Certbot renewal hooks run local scripts when a certificate renewal reaches a defined phase. Configure one when a renewed certificate must trigger a service reload, file sync, or deployment step so the new certificate is actually used after Certbot updates the live certificate files.
Directory hooks are the simplest durable place for host-wide renewal behavior. Certbot checks the hook directories under its configuration directory, runs executable files in byte-sorted filename order, and keeps command-line or saved renewal hooks separate from those directory files.
A deploy hook fits service reloads because it runs only after a successful renewal. Use a pre and post pair only when Certbot must temporarily stop a service before validation and start it again after the attempt.
Related: Test Certbot certificate renewal
Related: Check the Certbot renewal timer
Related: Configure a Certbot deploy hook
| Hook directory | When it runs | Use it for |
|---|---|---|
| /etc/letsencrypt/renewal-hooks/pre | Before a renewal attempt that will actually run | Temporarily stopping a service that conflicts with validation, such as a standalone listener on port 80. |
| /etc/letsencrypt/renewal-hooks/deploy | After a successful renewal | Reloading a web server, syncing renewed certificate files, or notifying a dependent service. |
| /etc/letsencrypt/renewal-hooks/post | After a renewal attempt finishes | Starting a service that was stopped by a matching pre hook, even if renewal failed. |
For service reloads, prefer a deploy hook. A plain certbot renew exit status can be 0 when no certificate needed renewal, so it is not enough proof that a certificate changed.
$ sudo install -d -m 755 /etc/letsencrypt/renewal-hooks/deploy
$ sudoedit /etc/letsencrypt/renewal-hooks/deploy/reload-nginx.sh
#!/bin/sh set -eu systemctl reload nginx
Replace systemctl reload nginx with the service command that must run after a renewed certificate is available. Keep the hook non-interactive because automatic renewal may run from systemd or cron with no terminal.
A hook that exits with an error is printed in Certbot output, but Certbot still attempts the renewal. Test destructive or restart-heavy commands by hand before leaving them in a renewal hook.
$ sudo chmod 755 /etc/letsencrypt/renewal-hooks/deploy/reload-nginx.sh
$ sudo find /etc/letsencrypt/renewal-hooks/deploy -maxdepth 1 -type f -perm -111 -print /etc/letsencrypt/renewal-hooks/deploy/reload-nginx.sh
If more than one hook must run in a specific order, prefix filenames with sortable numbers such as 10-reload-nginx.sh and 20-sync-certs.sh.
$ sudo systemctl reload nginx
For Nginx, run sudo nginx -t before reloading if the hook reloads a service after configuration changes. For another service, use that service's own syntax or health check before placing the command in the hook.
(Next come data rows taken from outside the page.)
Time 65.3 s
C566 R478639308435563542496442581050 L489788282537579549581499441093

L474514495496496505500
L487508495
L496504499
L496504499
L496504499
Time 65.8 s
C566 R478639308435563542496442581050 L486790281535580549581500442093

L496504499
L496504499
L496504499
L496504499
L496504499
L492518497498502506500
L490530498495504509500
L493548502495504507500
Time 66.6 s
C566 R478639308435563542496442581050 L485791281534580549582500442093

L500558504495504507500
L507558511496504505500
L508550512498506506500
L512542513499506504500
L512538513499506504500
$ sudo certbot renew --dry-run --run-deploy-hooks Saving debug log to /var/log/letsencrypt/letsencrypt.log Processing /etc/letsencrypt/renewal/example.com.conf Simulating renewal of an existing certificate for example.com Congratulations, all simulated renewals succeeded: /etc/letsencrypt/live/example.com/fullchain.pem (success)
During --dry-run, Certbot runs pre and post hooks by default. Deploy hooks run during a dry run only when --run-deploy-hooks is included, and they use the currently active certificate files rather than the temporary staging certificate.
If the output says No simulated renewals were attempted., the host does not have a renewal configuration that Certbot can test. Run the dry run on the server that already owns the certificate lineage.
$ sudo certbot renew Saving debug log to /var/log/letsencrypt/letsencrypt.log - - - - - - - - - - - - - - - - - - - - - - - - - - - - - - - - - - - - - - - - No renewals were attempted. - - - - - - - - - - - - - - - - - - - - - - - - - - - - - - - - - - - - - - - -
A normal renewal check may do nothing when certificates are not near expiry. The hook runs when Certbot actually obtains or renews a certificate in the matching phase.